Photocatalytic inactivation of bacteria from spoiled raw chicken carcasses in aqueous suspensions by TiO2 nanoparticles

Authors: WANG, JIAMEI - Nanjing Agricultural University; Zhuang, Hong; Hinton Jr, Arthur; ZHANG, JIANHAO - Nanjing Agricultural University

Submitted to: International Food Technology Meeting Abstracts
Publication Type: Abstract Only
Publication Acceptance Date: 2/5/2013
Publication Date: 7/13/2013
Citation: Wang, J., Zhuang, H., Hinton Jr, A., Zhang, J. 2013. Photocatalytic inactivation of bacteria from spoiled raw chicken carcasses in aqueous suspensions by TiO2 nanoparticles [abstract]. International Food Technology Meeting Abstracts.

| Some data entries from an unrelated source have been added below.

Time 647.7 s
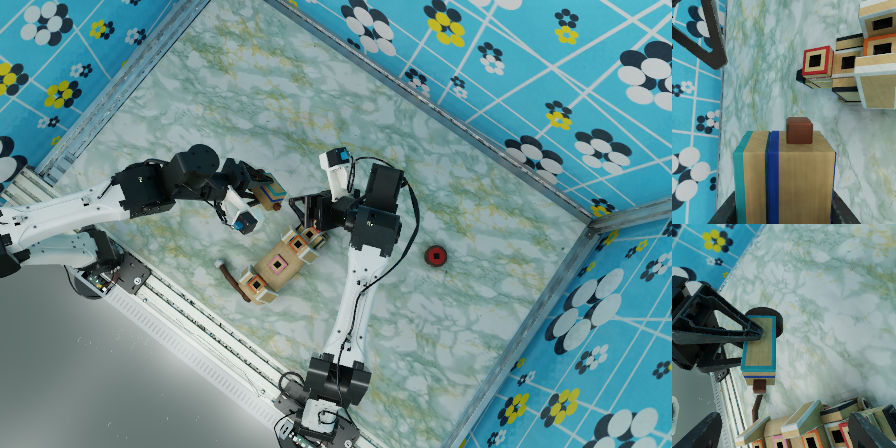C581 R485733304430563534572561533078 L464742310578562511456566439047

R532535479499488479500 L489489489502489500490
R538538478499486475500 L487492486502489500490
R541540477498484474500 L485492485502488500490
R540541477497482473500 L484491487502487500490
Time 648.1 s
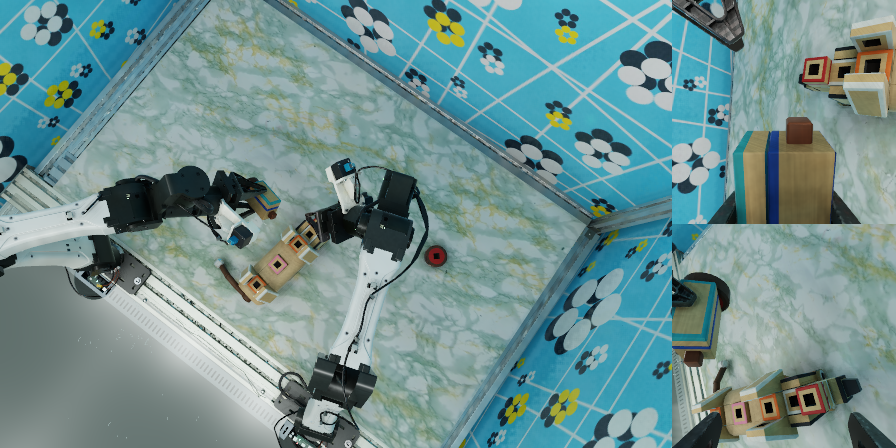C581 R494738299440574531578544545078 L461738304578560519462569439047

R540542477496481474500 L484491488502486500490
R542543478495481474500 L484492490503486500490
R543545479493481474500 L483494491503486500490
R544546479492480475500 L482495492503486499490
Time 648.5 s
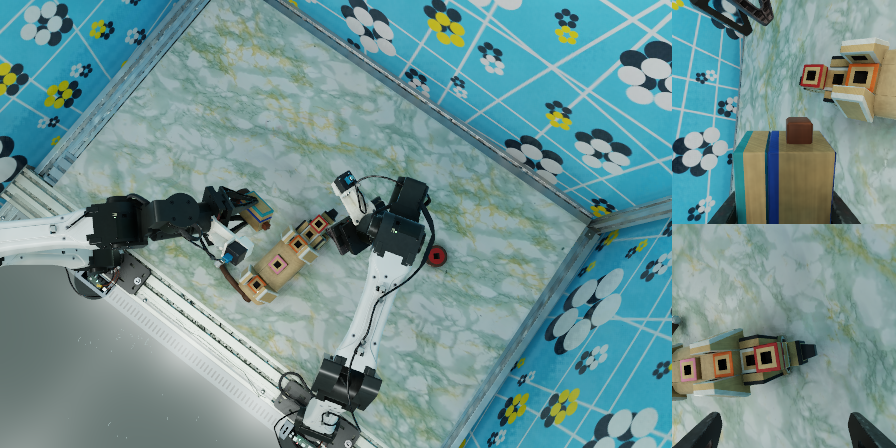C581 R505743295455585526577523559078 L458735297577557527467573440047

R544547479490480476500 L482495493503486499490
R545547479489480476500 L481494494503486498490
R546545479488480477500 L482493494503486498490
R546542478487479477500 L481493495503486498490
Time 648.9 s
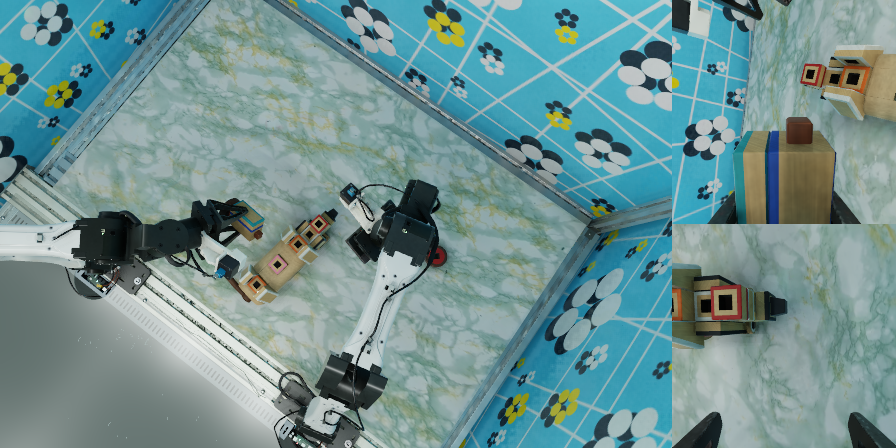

Interpretive Summary: Bacterial spoilage is a major cause of reduced shelf life of fresh poultry; therefore, decreasing contamination by spoilage bacteria could increase the shelf life of these products. Titanium dioxide (TiO2) nanoparticles in the presence of UVA light possess antibacterial activities towards several bacteria; however, there is a lack of published reports on the antimicrobial activity of TiO2 against spoilage bacteria associated with fresh poultry carcasses. The objective of our study was to investigate the bactericidal activity of TiO2 in the presence of UVA light towards Gram negative (Pseudomonas fluorescens) and Gram positive (Macrococcus caseolyticus) spoilage bacteria isolated from fresh poultry. Different concentrations (0.2-0.8g/L) of TiO2 nanoparticles were mixed with suspensions of 106-108 cfu/mL of P. fluorescens or M. caseolyticus. The bacterial suspensions were exposed to 300-500 µW/cm2 of UVA light for a total of 150 min, and viable bacteria in the suspensions were then enumerated. Results indicated that TiO2 is bactericidal towards both spoilage bacteria in the presence of UVA. In suspensions containing 107 cfu/mL of each bacterium, there was a 4 log reduction of P. fluorescens after150 min and a 7 log reduction of M. caseolyticus in less than 120 min. Reducing cfu/ml of bacteria in the suspensions reduced the time required for photocatalytic inactivation by TiO2 and UVA. Additionally, increased light intensity intensified TiO2 antimicrobial activity. Reduction of P. fluorescens by TiO2 was 100-fold greater with 500 µW/cm2 of UVA than with 300 µW/cm2. The bacterial isolates also exhibited differences in susceptibility towards the bactericidal activity of TiO2. Fewer cfu/ml of P. fluorescens than M. caseolyticus were recovered from suspensions treated with 0.8 g/L of TiO2. These results suggest that under UVA light TiO2 effectively inactivates both Gram negative and G positive bacteria associated with the spoilage of fresh poultry.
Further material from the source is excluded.